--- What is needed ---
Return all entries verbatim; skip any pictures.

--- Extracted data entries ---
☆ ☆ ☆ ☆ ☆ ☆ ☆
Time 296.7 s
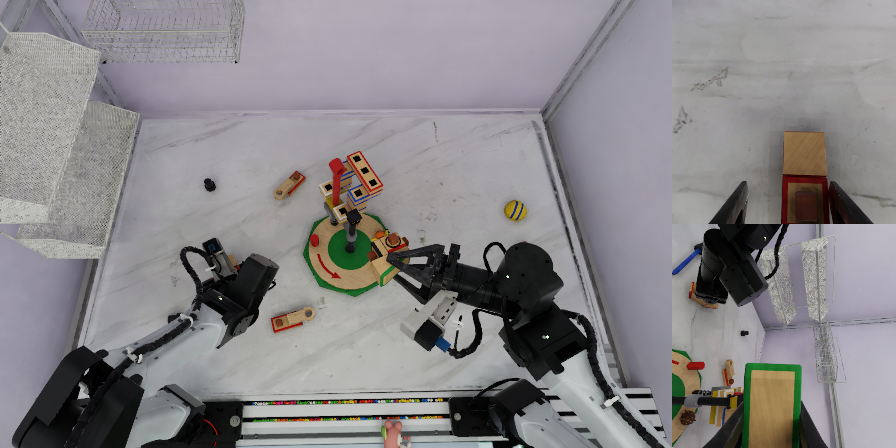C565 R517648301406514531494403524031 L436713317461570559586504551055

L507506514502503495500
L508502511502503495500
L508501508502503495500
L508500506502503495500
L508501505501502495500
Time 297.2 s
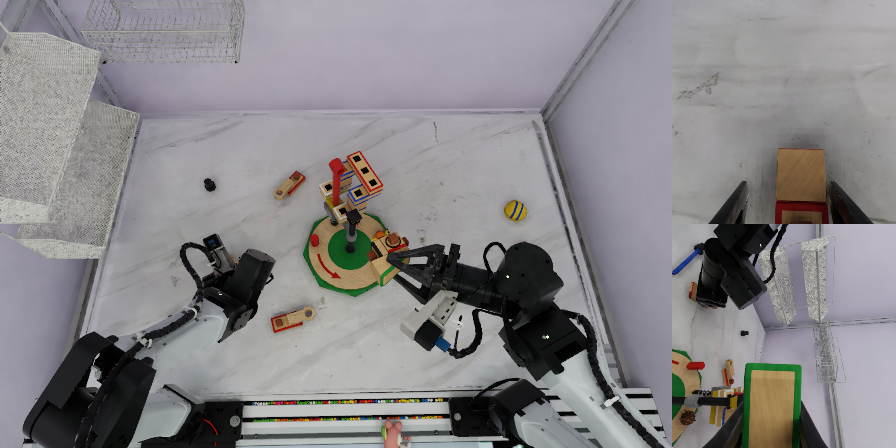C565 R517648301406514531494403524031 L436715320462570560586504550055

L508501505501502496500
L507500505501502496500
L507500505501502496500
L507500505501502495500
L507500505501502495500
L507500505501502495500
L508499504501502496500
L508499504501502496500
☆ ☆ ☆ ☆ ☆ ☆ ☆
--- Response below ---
Time 296.7 s
C565 R517648301406514531494403524031 L436713317461570559586504551055

L507506514502503495500
L508502511502503495500
L508501508502503495500
L508500506502503495500
L508501505501502495500
Time 297.2 s
C565 R517648301406514531494403524031 L436715320462570560586504550055

L508501505501502496500
L507500505501502496500
L507500505501502496500
L507500505501502495500
L507500505501502495500
L507500505501502495500
L508499504501502496500
L508499504501502496500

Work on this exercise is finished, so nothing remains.